Wer zahlt für die neue Brücke?

Thomas Kraft, Reinhard Ahrens und Frank Groos zeigen, wie beschwerlich im Alltag die Benutzung des Übergangs sei kann.

Nassauische Neue Presse vom 18.05.2017 von Dr. Johannes Koenig

Wer zahlt für einen barrierefreien Fußgängerübergang am Bahnhof Oberbrechen? „Auf keinen Fall die Gemeinde“, lautet die gemeinsame Antwort von Bürgermeister Frank Groos und der Brechener Gemeindevertretung. Für weitere Ratschläge hatte Frank Groos nun Vertreter des Fahrgastverbands Pro Bahn für einen Ortstermin eingeladen.

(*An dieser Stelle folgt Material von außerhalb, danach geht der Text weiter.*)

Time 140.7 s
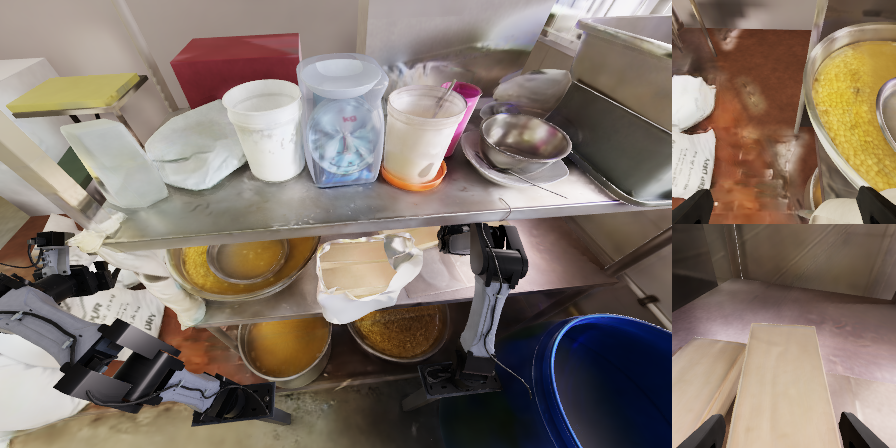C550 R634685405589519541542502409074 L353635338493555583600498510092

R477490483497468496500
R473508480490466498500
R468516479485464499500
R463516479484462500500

Brechen-Oberbrechen. Stand-haft bleiben und weiter beim Verkehrsminister, der Deutschen Bahn und beim Eisenbahn-Bundesamt nachhaken – diesen Ratschlag gaben Thomas Kraft und Richard Ahrens vom Fahrgastverband Pro Bahn Mittelhessen bei ihrer Stippvisite am Oberbrechener Bahnhof. Dorthin eingeladen hatte sie Bürgermeister Frank Groos (parteilos), um gemeinsam die Fußgängerüberführung am Bahnhof zu besichtigen.

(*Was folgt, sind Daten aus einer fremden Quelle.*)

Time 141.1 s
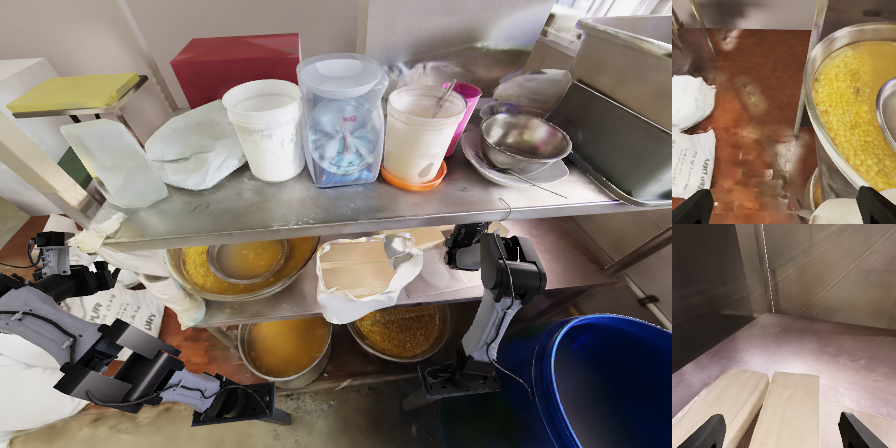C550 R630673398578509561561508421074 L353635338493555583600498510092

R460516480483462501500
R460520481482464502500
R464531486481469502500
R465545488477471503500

Diese soll nach Stand der Dinge in den kommenden Jahren abgerissen und durch eine nicht-barrierefreie Brücke ersetzt werden. Es sei denn, die Gemeinde Brechen beteiligt sich mit einem Drittel an den Gesamtkosten in Höhe von 320 000 Euro – zum Beispiel durch die Finanzierung von zwei Aufzügen.

„Das ist Aufgabe der Bahn. Wir investieren nicht das Betriebsvermögen der Bahn, lautet unsere Position“, betont Frank Groos. Ein Standpunkt, den die Gemeindevertreter zuletzt auf ihrer Sitzung im Februar einhellig unterstützten. Weitere Unterstützung gab es nun beim Besuch der beiden „Pro Bahn“-Vertreter.

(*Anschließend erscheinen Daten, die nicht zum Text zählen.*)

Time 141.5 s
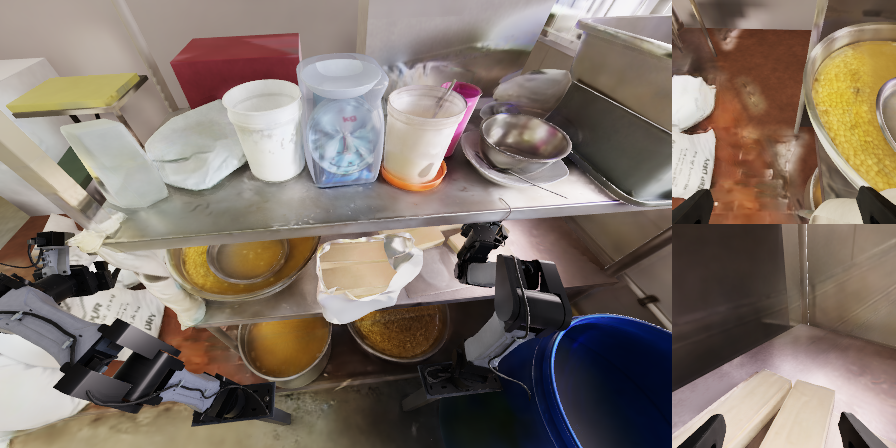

„Laut Personenbeförderungsgesetz soll der öffentliche Nahverkehr bis 2022 barrierefrei sein. Das Behindertengleichstellungsgesetz regelt wiederum, dass Neu-, Um- und Erweiterungsbauten im Eigentum des Bundes barrierefrei zu gestalten sind“, erläuterte Reinhard Ahrens den gesetzlichen Hintergrund. „Die Bahn betont bei der Gelegenheit zwar gerne, dass sie ein Privatunternehmen sei. Aber die Bahnstrecken gehören der Bundesnetzagentur und somit dem Bund“, ergänzte Thomas Kraft.

1000 Fahrgäste pro Tag, die am Bahnhof aus- oder zusteigen – das ist die von der Bahn mitgeteilte Bedingung für eine barrierefreie Lösung in Oberbrechen und weiteren ähnlich großen Gemeinden. „Dabei steht sogar auf der Internetseite der Bahn, dass diese Fahrgastzahl lediglich eine Priorisierung und keine Ausschlussregelung darstellt.“

Im Rahmen seiner Versuche, das ehemalige Staatsunternehmen umzustimmen, hatte Bürgermeister Groos auch die Eigeninitiative ergriffen und Verkehrsminister Tarek Al-Wazir (Grüne) angeschrieben. Der Minister hatte zuvor öffentlich festgestellt, dass er auch den barrierefreien Ausbau von Bahnhöfen mit weniger als den von der Bahn geforderten 1000 Fahrgästen pro Tag befürwortet. Trotz der anfangs positiven Signale aus Wiesbaden enthält die inzwischen eingegangene Antwort des Ministers keine Festlegungen, sondern lediglich den Wunsch, dass gemeinsam mit der Deutschen Bahn eine Lösung gefunden wird.

Wie geht’s nun weiter? „Wir werden probieren, die Bahn von unserem Standpunkt zu überzeugen, dass sie als Eigentümer-Bauherr in der Pflicht ist, eine barrierefreie Überführung zu finanzieren“, betont Groos. „Es gibt auch noch einige andere Gemeinden in Hessen, die in einer ähnlichen Situation sind“, ergänzte Thomas Kraft. Bisher hat es aber offenbar noch keine verbindliche Rechtsprechung zum Thema gegeben.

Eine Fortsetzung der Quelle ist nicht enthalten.